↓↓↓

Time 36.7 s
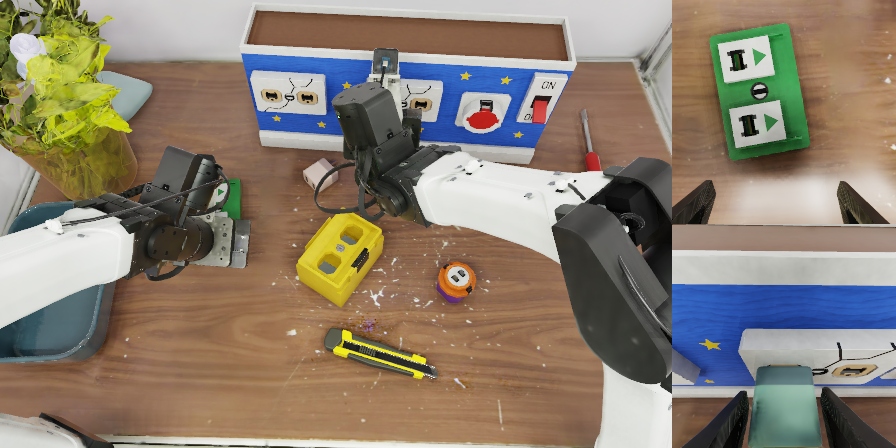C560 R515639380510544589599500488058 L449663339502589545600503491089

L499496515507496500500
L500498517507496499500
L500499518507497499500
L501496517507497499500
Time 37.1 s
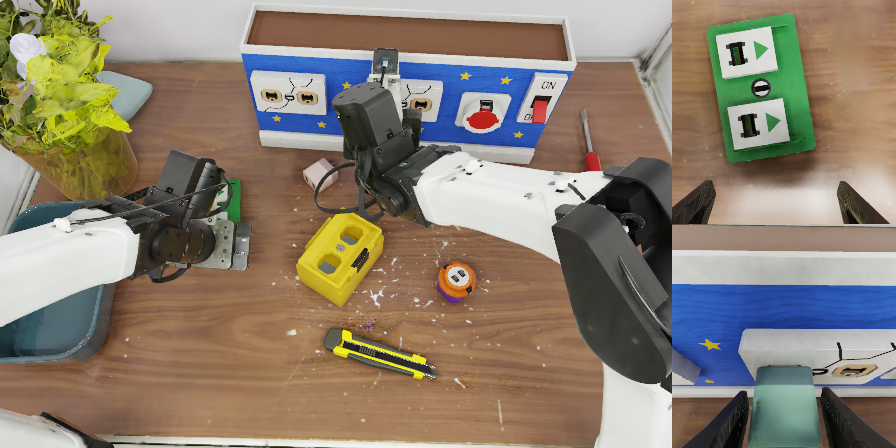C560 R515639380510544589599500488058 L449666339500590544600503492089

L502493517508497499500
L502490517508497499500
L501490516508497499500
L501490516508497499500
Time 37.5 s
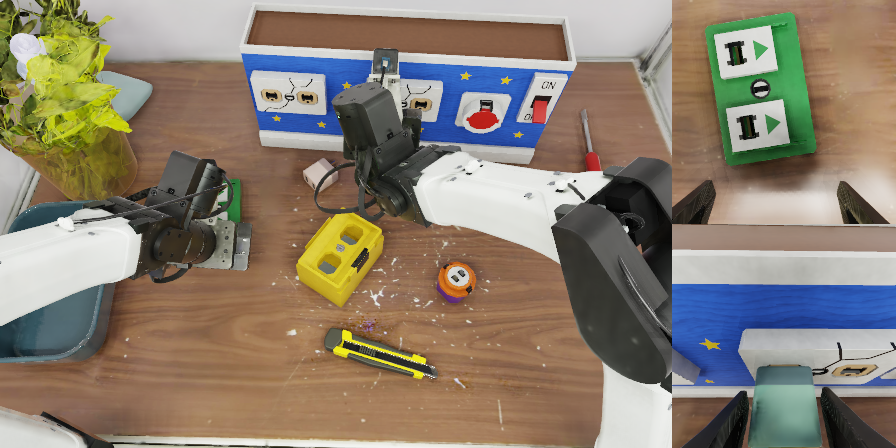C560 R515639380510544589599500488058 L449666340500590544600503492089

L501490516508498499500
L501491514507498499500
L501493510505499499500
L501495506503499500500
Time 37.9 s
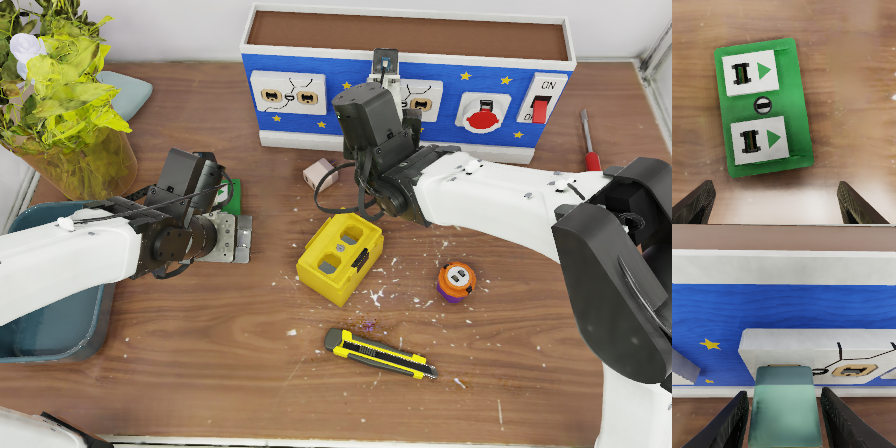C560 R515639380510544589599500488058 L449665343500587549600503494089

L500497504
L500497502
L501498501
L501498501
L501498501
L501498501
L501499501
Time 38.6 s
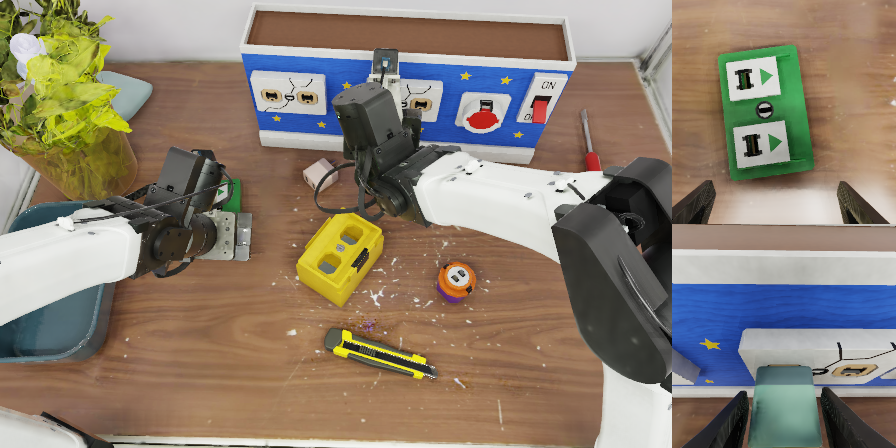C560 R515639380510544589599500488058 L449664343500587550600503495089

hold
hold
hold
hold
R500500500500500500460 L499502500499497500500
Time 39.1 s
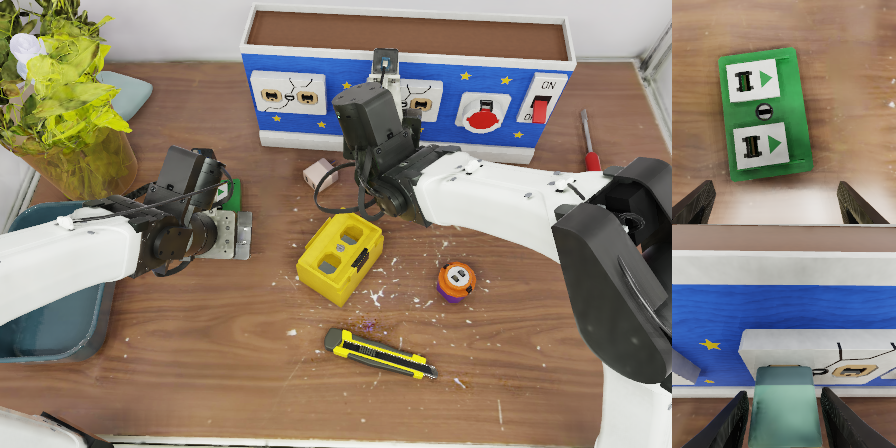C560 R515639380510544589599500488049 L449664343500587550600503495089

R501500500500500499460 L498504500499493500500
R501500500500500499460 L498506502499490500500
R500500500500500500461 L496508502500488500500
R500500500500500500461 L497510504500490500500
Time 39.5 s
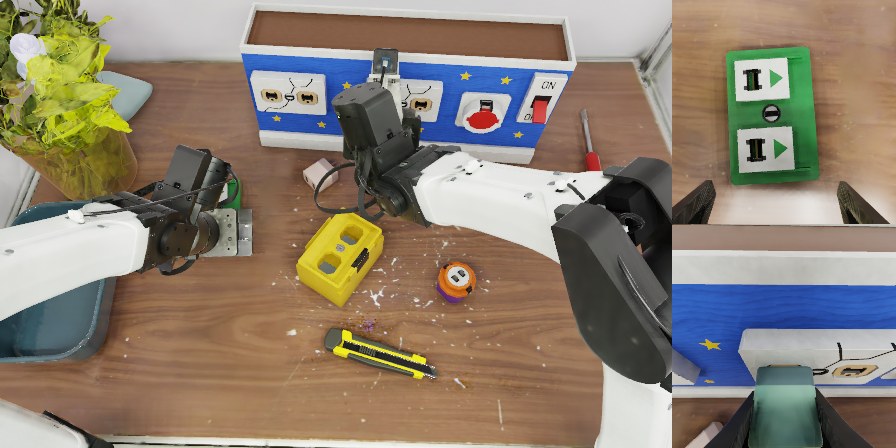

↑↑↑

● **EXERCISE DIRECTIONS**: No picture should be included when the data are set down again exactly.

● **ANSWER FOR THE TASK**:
Time 36.7 s
C560 R515639380510544589599500488058 L449663339502589545600503491089

L499496515507496500500
L500498517507496499500
L500499518507497499500
L501496517507497499500
Time 37.1 s
C560 R515639380510544589599500488058 L449666339500590544600503492089

L502493517508497499500
L502490517508497499500
L501490516508497499500
L501490516508497499500
Time 37.5 s
C560 R515639380510544589599500488058 L449666340500590544600503492089

L501490516508498499500
L501491514507498499500
L501493510505499499500
L501495506503499500500
Time 37.9 s
C560 R515639380510544589599500488058 L449665343500587549600503494089

L500497504
L500497502
L501498501
L501498501
L501498501
L501498501
L501499501
Time 38.6 s
C560 R515639380510544589599500488058 L449664343500587550600503495089

hold
hold
hold
hold
R500500500500500500460 L499502500499497500500
Time 39.1 s
C560 R515639380510544589599500488049 L449664343500587550600503495089

R501500500500500499460 L498504500499493500500
R501500500500500499460 L498506502499490500500
R500500500500500500461 L496508502500488500500
R500500500500500500461 L497510504500490500500
Time 39.5 s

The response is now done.